Я обычно не выступал с замечаниями к проектам решений пленумов ЦК КПСС, которые раздавались их участникам накануне. Однако по проекту решения пленума, посвященного национальному вопросу, я не мог не высказаться. Было ясно, что мы вставали на путь развала СССР. В проекте присутствовала идея так называемого экономического суверенитета союзных республик, активно пропагандируемая прибалтами и защищаемая А. Н. Яковлевым. Почему ее пропагандировали прибалты, стремившиеся любым способом ослабить СССР, чтобы выйти из его состава, было ясно. Почему эту идею поддерживал А. Н. Яковлев, было менее ясно. Даже если он считал необходимым отпустить прибалтов, оставалось загадочным, почему для решения этого вопроса надо было раскромсать на куски все единое экономическое пространство бывшего СССР.

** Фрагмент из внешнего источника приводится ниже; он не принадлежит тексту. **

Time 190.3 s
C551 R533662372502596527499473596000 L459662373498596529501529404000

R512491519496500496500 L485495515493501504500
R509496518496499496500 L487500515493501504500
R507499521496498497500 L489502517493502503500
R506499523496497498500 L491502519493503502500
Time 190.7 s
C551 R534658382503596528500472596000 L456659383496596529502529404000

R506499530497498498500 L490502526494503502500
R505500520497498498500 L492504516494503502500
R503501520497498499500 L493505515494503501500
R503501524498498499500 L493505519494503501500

Границы союзных республик не совпадали с границами экономических районов, естественно сложившихся в ходе развития России, а затем и Советского Союза. Это были чисто административные границы в рамках управления единым народнохозяйственным организмом. Конечно, они имели определенное значение с точки зрения обеспечения языковой и прочей национально-культурной автономии, но экономическими границами внутри СССР они быть не могли и не должны были, если не имелось в виду прекратить таким образом существование единого СССР. А тут провозглашалась не просто реформа управления хозяйством с большим учетом или расширением компетенции республиканских органов, а экономический суверенитет, то есть полновластие республик, и М. С. Горбачев этому предложению сочувствовал.
Мне хотелось прояснить, понимают ли наши уважаемые товарищи, что они программируют своим решением, как хотелось и знать, почему в проекте ничего не говорится о единых для всего Союза правах и обязанностях его граждан, единой обороне, внешней политике, гражданстве, примате общесоюзного над республиканским законодательством.

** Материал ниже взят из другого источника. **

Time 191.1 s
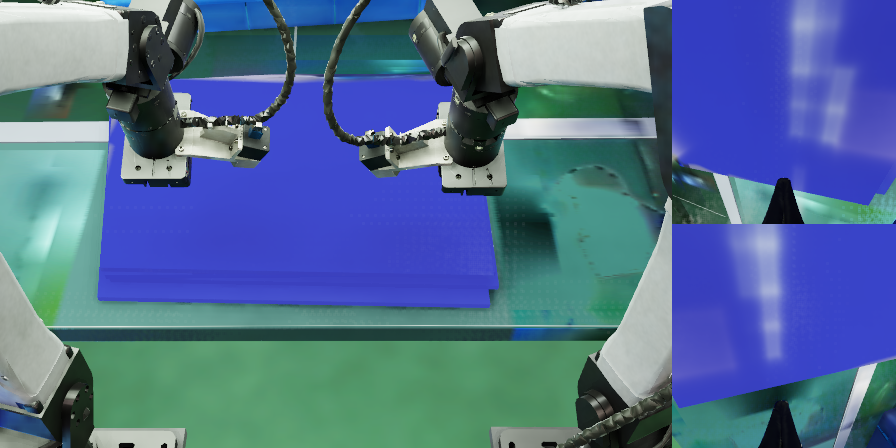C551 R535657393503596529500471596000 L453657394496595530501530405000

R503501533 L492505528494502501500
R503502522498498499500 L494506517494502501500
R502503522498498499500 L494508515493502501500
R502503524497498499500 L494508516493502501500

Ответа я, разумеется, не получил. Спустя некоторое время, когда Верховные Советы наших союзных республик один за другим начали принимать декларации уже не об экономическом, а о политическом суверенитете, заключать между собой договоры в соответствии с нормами международного права, представлять эти договоры на ратификацию не иначе как через свои комитеты по международным делам, я завел разговор на эту тему в самолете с Э. А. Шеварднадзе. Не помню, откуда мы возвращались в тот день — из Германии или из Франции. Оказалось, что он знал о замечаниях, которые я написал к проекту резолюции пленума по национальному вопросу. «Мы много наделали ошибок, — сказал он, — но теперь дороги назад нет. Разве какая-либо республика согласится взять назад декларацию о своей независимости?»

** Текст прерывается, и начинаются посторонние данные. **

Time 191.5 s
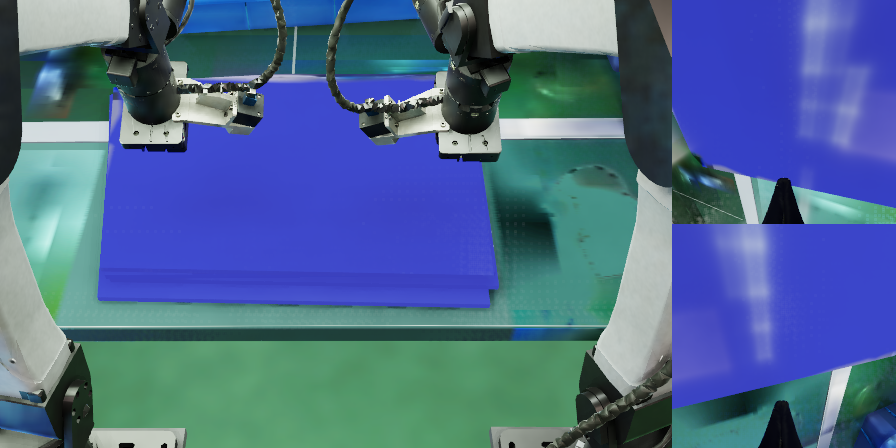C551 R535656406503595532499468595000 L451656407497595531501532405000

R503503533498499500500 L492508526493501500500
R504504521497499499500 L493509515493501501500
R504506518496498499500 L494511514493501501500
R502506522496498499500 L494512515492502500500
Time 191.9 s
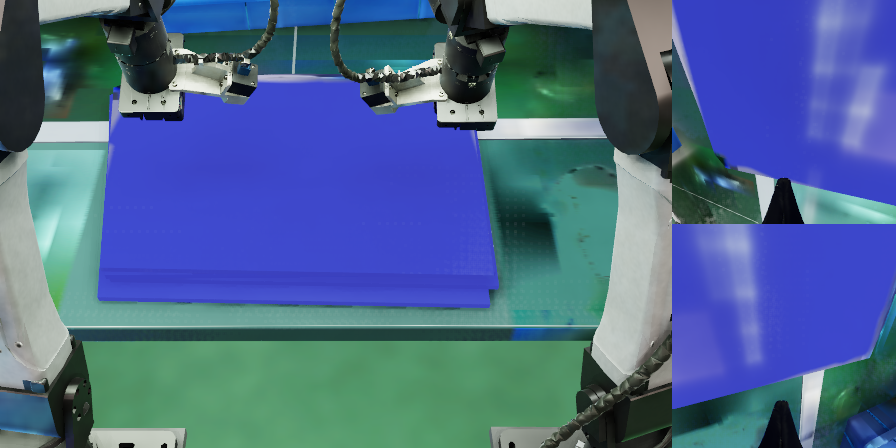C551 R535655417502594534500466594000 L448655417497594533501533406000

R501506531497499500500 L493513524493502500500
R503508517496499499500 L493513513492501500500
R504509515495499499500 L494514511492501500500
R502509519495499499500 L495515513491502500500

Надо сказать, за эти годы мы много беседовали с Э. А. Шеварднадзе по вопросам перестройки. Он далеко смотрел, зная, конечно, гораздо лучше меня и страну, и законы ее жизни. Когда я однажды очень рьяно ратовал за переход к многопартийности, он поубавил мой пыл, сказав, что в Советском Союзе пока что нет условий для создания действительно сильных новых партий в масштабах всей страны. Все, что будет возникать, скорее всего, будет слабым и, кроме того, будет формироваться не по политическому, а прежде всего по национальному признаку с соответствующими, разумеется, последствиями для единства СССР. В это не хотелось тогда верить, но он оказался абсолютно прав.
Страна наша месяц за месяцем погружалась все глубже в пучину трудностей. Нарастало внутреннее политическое противостояние, феномен Ельцина становился все более реальным и весомым фактором. КПСС слабела с каждым днем, госаппарат терял эффективность, снабжение населения ухудшалось, по стране свирепствовали конфликты — и не только в Нагорном Карабахе, но и в Молдове, Средней Азии. Все более четко артикулировали свою позицию сторонники самостоятельности Украины, Молдовы, Грузии. Основная часть средств массовой информации переходила в оппозицию к правительству и президенту. Оглядываясь назад, мне все больше кажется, что где-то в 1988 году мы начали движение по наклонной плоскости и больше из этого «штопора» не выходили. За рубежом это, может быть, чувствовалось не так остро, как в стране, но возвращавшиеся из отпусков сотрудники посольства были все более растеряны и подавлены. Речи М. С. Горбачева в отличие от прошлых лет мало кто слушал. Зато читали заново документы первых лет перестройки и задавались вопросом, как совместить то, что провозглашалось тогда, и происходящее сегодня.